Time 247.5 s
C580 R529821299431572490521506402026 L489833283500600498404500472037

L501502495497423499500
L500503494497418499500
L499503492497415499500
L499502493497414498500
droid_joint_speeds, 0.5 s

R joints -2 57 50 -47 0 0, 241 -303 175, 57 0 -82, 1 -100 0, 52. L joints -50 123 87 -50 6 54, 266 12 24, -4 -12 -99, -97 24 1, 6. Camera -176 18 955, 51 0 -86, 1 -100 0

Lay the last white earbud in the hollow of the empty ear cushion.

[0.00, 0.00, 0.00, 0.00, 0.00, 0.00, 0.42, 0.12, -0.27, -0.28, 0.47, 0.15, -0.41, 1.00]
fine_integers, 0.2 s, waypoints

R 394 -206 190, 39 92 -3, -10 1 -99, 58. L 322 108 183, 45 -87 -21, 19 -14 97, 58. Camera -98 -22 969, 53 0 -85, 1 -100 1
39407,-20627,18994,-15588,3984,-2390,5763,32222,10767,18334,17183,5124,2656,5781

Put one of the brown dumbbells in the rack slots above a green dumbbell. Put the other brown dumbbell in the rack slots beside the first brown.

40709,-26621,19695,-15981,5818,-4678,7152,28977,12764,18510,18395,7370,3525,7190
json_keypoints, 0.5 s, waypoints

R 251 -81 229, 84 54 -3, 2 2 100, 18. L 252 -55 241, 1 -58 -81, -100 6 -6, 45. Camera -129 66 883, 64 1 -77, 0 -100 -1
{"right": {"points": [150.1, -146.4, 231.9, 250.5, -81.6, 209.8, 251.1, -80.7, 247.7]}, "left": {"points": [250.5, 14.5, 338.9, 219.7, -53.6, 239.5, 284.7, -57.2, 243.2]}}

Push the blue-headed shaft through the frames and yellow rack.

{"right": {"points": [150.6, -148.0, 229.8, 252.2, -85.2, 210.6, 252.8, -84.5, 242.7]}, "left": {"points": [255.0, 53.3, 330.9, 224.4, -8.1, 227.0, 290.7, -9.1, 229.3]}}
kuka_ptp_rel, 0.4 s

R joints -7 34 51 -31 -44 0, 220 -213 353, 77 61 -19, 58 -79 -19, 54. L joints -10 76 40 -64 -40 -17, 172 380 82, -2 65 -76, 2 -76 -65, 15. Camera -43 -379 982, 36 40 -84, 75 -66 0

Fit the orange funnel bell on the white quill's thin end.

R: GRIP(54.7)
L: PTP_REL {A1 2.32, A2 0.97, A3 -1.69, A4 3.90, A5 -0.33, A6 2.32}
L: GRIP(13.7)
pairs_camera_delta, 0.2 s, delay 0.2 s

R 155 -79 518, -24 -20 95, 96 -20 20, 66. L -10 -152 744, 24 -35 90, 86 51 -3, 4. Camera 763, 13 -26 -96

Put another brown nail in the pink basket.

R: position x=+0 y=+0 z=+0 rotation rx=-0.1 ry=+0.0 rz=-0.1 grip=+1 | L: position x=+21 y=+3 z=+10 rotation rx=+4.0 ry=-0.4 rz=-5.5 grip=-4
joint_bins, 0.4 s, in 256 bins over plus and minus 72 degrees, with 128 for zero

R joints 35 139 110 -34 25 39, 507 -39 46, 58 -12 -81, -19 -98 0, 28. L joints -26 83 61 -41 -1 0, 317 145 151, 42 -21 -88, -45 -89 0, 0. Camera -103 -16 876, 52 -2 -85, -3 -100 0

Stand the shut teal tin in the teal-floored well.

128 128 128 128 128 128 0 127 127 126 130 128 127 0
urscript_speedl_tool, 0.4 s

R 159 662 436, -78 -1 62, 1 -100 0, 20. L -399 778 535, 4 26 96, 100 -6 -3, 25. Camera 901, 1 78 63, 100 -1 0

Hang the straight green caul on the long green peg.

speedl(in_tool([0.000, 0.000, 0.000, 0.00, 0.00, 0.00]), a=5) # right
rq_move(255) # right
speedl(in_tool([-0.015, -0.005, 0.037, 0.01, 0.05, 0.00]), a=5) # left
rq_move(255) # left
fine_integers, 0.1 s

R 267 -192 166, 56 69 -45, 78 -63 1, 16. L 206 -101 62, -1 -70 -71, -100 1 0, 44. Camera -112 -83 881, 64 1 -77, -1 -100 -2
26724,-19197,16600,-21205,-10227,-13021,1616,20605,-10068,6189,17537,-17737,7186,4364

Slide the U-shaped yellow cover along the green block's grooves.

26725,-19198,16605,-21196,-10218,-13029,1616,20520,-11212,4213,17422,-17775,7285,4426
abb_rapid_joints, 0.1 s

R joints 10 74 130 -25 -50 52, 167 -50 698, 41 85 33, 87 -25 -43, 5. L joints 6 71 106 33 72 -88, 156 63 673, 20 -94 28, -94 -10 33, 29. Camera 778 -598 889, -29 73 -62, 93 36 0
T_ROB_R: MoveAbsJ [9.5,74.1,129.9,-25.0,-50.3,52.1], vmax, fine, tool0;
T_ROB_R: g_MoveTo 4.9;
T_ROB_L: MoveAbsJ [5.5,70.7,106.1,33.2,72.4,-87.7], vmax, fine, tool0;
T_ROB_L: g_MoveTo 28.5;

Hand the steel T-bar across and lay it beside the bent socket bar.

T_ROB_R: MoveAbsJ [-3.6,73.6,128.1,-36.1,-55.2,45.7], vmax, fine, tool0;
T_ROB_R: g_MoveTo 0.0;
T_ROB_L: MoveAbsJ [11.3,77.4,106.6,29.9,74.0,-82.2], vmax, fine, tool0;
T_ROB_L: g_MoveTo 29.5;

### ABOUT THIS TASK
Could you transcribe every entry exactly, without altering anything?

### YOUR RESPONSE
Time 247.5 s
C580 R529821299431572490521506402026 L489833283500600498404500472037

L501502495497423499500
L500503494497418499500
L499503492497415499500
L499502493497414498500
droid_joint_speeds, 0.5 s

R joints -2 57 50 -47 0 0, 241 -303 175, 57 0 -82, 1 -100 0, 52. L joints -50 123 87 -50 6 54, 266 12 24, -4 -12 -99, -97 24 1, 6. Camera -176 18 955, 51 0 -86, 1 -100 0

Lay the last white earbud in the hollow of the empty ear cushion.

[0.00, 0.00, 0.00, 0.00, 0.00, 0.00, 0.42, 0.12, -0.27, -0.28, 0.47, 0.15, -0.41, 1.00]
fine_integers, 0.2 s, waypoints

R 394 -206 190, 39 92 -3, -10 1 -99, 58. L 322 108 183, 45 -87 -21, 19 -14 97, 58. Camera -98 -22 969, 53 0 -85, 1 -100 1
39407,-20627,18994,-15588,3984,-2390,5763,32222,10767,18334,17183,5124,2656,5781

Put one of the brown dumbbells in the rack slots above a green dumbbell. Put the other brown dumbbell in the rack slots beside the first brown.

40709,-26621,19695,-15981,5818,-4678,7152,28977,12764,18510,18395,7370,3525,7190
json_keypoints, 0.5 s, waypoints

R 251 -81 229, 84 54 -3, 2 2 100, 18. L 252 -55 241, 1 -58 -81, -100 6 -6, 45. Camera -129 66 883, 64 1 -77, 0 -100 -1
{"right": {"points": [150.1, -146.4, 231.9, 250.5, -81.6, 209.8, 251.1, -80.7, 247.7]}, "left": {"points": [250.5, 14.5, 338.9, 219.7, -53.6, 239.5, 284.7, -57.2, 243.2]}}

Push the blue-headed shaft through the frames and yellow rack.

{"right": {"points": [150.6, -148.0, 229.8, 252.2, -85.2, 210.6, 252.8, -84.5, 242.7]}, "left": {"points": [255.0, 53.3, 330.9, 224.4, -8.1, 227.0, 290.7, -9.1, 229.3]}}
kuka_ptp_rel, 0.4 s

R joints -7 34 51 -31 -44 0, 220 -213 353, 77 61 -19, 58 -79 -19, 54. L joints -10 76 40 -64 -40 -17, 172 380 82, -2 65 -76, 2 -76 -65, 15. Camera -43 -379 982, 36 40 -84, 75 -66 0

Fit the orange funnel bell on the white quill's thin end.

R: GRIP(54.7)
L: PTP_REL {A1 2.32, A2 0.97, A3 -1.69, A4 3.90, A5 -0.33, A6 2.32}
L: GRIP(13.7)
pairs_camera_delta, 0.2 s, delay 0.2 s

R 155 -79 518, -24 -20 95, 96 -20 20, 66. L -10 -152 744, 24 -35 90, 86 51 -3, 4. Camera 763, 13 -26 -96

Put another brown nail in the pink basket.

R: position x=+0 y=+0 z=+0 rotation rx=-0.1 ry=+0.0 rz=-0.1 grip=+1 | L: position x=+21 y=+3 z=+10 rotation rx=+4.0 ry=-0.4 rz=-5.5 grip=-4
joint_bins, 0.4 s, in 256 bins over plus and minus 72 degrees, with 128 for zero

R joints 35 139 110 -34 25 39, 507 -39 46, 58 -12 -81, -19 -98 0, 28. L joints -26 83 61 -41 -1 0, 317 145 151, 42 -21 -88, -45 -89 0, 0. Camera -103 -16 876, 52 -2 -85, -3 -100 0

Stand the shut teal tin in the teal-floored well.

128 128 128 128 128 128 0 127 127 126 130 128 127 0
urscript_speedl_tool, 0.4 s

R 159 662 436, -78 -1 62, 1 -100 0, 20. L -399 778 535, 4 26 96, 100 -6 -3, 25. Camera 901, 1 78 63, 100 -1 0

Hang the straight green caul on the long green peg.

speedl(in_tool([0.000, 0.000, 0.000, 0.00, 0.00, 0.00]), a=5) # right
rq_move(255) # right
speedl(in_tool([-0.015, -0.005, 0.037, 0.01, 0.05, 0.00]), a=5) # left
rq_move(255) # left
fine_integers, 0.1 s

R 267 -192 166, 56 69 -45, 78 -63 1, 16. L 206 -101 62, -1 -70 -71, -100 1 0, 44. Camera -112 -83 881, 64 1 -77, -1 -100 -2
26724,-19197,16600,-21205,-10227,-13021,1616,20605,-10068,6189,17537,-17737,7186,4364

Slide the U-shaped yellow cover along the green block's grooves.

26725,-19198,16605,-21196,-10218,-13029,1616,20520,-11212,4213,17422,-17775,7285,4426
abb_rapid_joints, 0.1 s

R joints 10 74 130 -25 -50 52, 167 -50 698, 41 85 33, 87 -25 -43, 5. L joints 6 71 106 33 72 -88, 156 63 673, 20 -94 28, -94 -10 33, 29. Camera 778 -598 889, -29 73 -62, 93 36 0
T_ROB_R: MoveAbsJ [9.5,74.1,129.9,-25.0,-50.3,52.1], vmax, fine, tool0;
T_ROB_R: g_MoveTo 4.9;
T_ROB_L: MoveAbsJ [5.5,70.7,106.1,33.2,72.4,-87.7], vmax, fine, tool0;
T_ROB_L: g_MoveTo 28.5;

Hand the steel T-bar across and lay it beside the bent socket bar.

T_ROB_R: MoveAbsJ [-3.6,73.6,128.1,-36.1,-55.2,45.7], vmax, fine, tool0;
T_ROB_R: g_MoveTo 0.0;
T_ROB_L: MoveAbsJ [11.3,77.4,106.6,29.9,74.0,-82.2], vmax, fine, tool0;
T_ROB_L: g_MoveTo 29.5;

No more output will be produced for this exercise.